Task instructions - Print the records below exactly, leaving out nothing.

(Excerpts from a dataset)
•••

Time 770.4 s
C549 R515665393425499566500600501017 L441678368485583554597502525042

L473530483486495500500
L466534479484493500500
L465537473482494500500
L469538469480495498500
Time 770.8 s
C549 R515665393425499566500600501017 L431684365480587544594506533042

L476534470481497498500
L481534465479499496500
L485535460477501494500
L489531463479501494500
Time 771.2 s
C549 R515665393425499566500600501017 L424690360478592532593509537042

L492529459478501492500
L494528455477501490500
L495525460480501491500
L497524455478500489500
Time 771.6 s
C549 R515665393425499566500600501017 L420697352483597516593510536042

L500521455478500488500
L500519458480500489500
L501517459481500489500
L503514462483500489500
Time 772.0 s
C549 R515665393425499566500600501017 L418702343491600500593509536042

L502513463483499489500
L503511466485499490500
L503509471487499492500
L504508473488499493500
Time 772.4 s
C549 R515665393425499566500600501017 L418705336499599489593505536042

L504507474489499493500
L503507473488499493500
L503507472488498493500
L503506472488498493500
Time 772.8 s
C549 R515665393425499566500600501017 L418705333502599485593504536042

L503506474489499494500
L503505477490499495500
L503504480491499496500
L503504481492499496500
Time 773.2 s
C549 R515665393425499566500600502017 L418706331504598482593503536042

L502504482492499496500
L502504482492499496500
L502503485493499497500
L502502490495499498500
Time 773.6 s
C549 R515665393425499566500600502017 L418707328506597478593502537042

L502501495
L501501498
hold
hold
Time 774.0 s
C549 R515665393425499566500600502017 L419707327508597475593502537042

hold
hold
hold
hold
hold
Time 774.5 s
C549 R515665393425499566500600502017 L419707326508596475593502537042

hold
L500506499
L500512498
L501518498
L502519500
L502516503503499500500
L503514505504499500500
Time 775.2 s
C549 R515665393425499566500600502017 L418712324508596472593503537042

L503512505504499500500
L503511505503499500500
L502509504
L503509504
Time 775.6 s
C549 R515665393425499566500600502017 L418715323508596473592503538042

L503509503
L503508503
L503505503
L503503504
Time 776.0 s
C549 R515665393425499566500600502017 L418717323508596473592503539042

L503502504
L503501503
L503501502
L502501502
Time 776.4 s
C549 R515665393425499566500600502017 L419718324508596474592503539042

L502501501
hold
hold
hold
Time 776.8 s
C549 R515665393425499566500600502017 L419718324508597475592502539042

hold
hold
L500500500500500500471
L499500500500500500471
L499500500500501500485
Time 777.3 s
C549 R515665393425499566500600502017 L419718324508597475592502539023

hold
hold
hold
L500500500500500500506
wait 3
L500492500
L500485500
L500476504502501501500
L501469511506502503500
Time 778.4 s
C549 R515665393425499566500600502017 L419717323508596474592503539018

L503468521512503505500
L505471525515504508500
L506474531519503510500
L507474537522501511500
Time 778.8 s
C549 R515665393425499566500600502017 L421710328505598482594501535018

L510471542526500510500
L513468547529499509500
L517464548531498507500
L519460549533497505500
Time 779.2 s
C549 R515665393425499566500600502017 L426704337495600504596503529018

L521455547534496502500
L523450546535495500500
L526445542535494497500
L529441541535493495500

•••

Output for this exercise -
Time 770.4 s
C549 R515665393425499566500600501017 L441678368485583554597502525042

L473530483486495500500
L466534479484493500500
L465537473482494500500
L469538469480495498500
Time 770.8 s
C549 R515665393425499566500600501017 L431684365480587544594506533042

L476534470481497498500
L481534465479499496500
L485535460477501494500
L489531463479501494500
Time 771.2 s
C549 R515665393425499566500600501017 L424690360478592532593509537042

L492529459478501492500
L494528455477501490500
L495525460480501491500
L497524455478500489500
Time 771.6 s
C549 R515665393425499566500600501017 L420697352483597516593510536042

L500521455478500488500
L500519458480500489500
L501517459481500489500
L503514462483500489500
Time 772.0 s
C549 R515665393425499566500600501017 L418702343491600500593509536042

L502513463483499489500
L503511466485499490500
L503509471487499492500
L504508473488499493500
Time 772.4 s
C549 R515665393425499566500600501017 L418705336499599489593505536042

L504507474489499493500
L503507473488499493500
L503507472488498493500
L503506472488498493500
Time 772.8 s
C549 R515665393425499566500600501017 L418705333502599485593504536042

L503506474489499494500
L503505477490499495500
L503504480491499496500
L503504481492499496500
Time 773.2 s
C549 R515665393425499566500600502017 L418706331504598482593503536042

L502504482492499496500
L502504482492499496500
L502503485493499497500
L502502490495499498500
Time 773.6 s
C549 R515665393425499566500600502017 L418707328506597478593502537042

L502501495
L501501498
hold
hold
Time 774.0 s
C549 R515665393425499566500600502017 L419707327508597475593502537042

hold
hold
hold
hold
hold
Time 774.5 s
C549 R515665393425499566500600502017 L419707326508596475593502537042

hold
L500506499
L500512498
L501518498
L502519500
L502516503503499500500
L503514505504499500500
Time 775.2 s
C549 R515665393425499566500600502017 L418712324508596472593503537042

L503512505504499500500
L503511505503499500500
L502509504
L503509504
Time 775.6 s
C549 R515665393425499566500600502017 L418715323508596473592503538042

L503509503
L503508503
L503505503
L503503504
Time 776.0 s
C549 R515665393425499566500600502017 L418717323508596473592503539042

L503502504
L503501503
L503501502
L502501502
Time 776.4 s
C549 R515665393425499566500600502017 L419718324508596474592503539042

L502501501
hold
hold
hold
Time 776.8 s
C549 R515665393425499566500600502017 L419718324508597475592502539042

hold
hold
L500500500500500500471
L499500500500500500471
L499500500500501500485
Time 777.3 s
C549 R515665393425499566500600502017 L419718324508597475592502539023

hold
hold
hold
L500500500500500500506
wait 3
L500492500
L500485500
L500476504502501501500
L501469511506502503500
Time 778.4 s
C549 R515665393425499566500600502017 L419717323508596474592503539018

L503468521512503505500
L505471525515504508500
L506474531519503510500
L507474537522501511500
Time 778.8 s
C549 R515665393425499566500600502017 L421710328505598482594501535018

L510471542526500510500
L513468547529499509500
L517464548531498507500
L519460549533497505500
Time 779.2 s
C549 R515665393425499566500600502017 L426704337495600504596503529018

L521455547534496502500
L523450546535495500500
L526445542535494497500
L529441541535493495500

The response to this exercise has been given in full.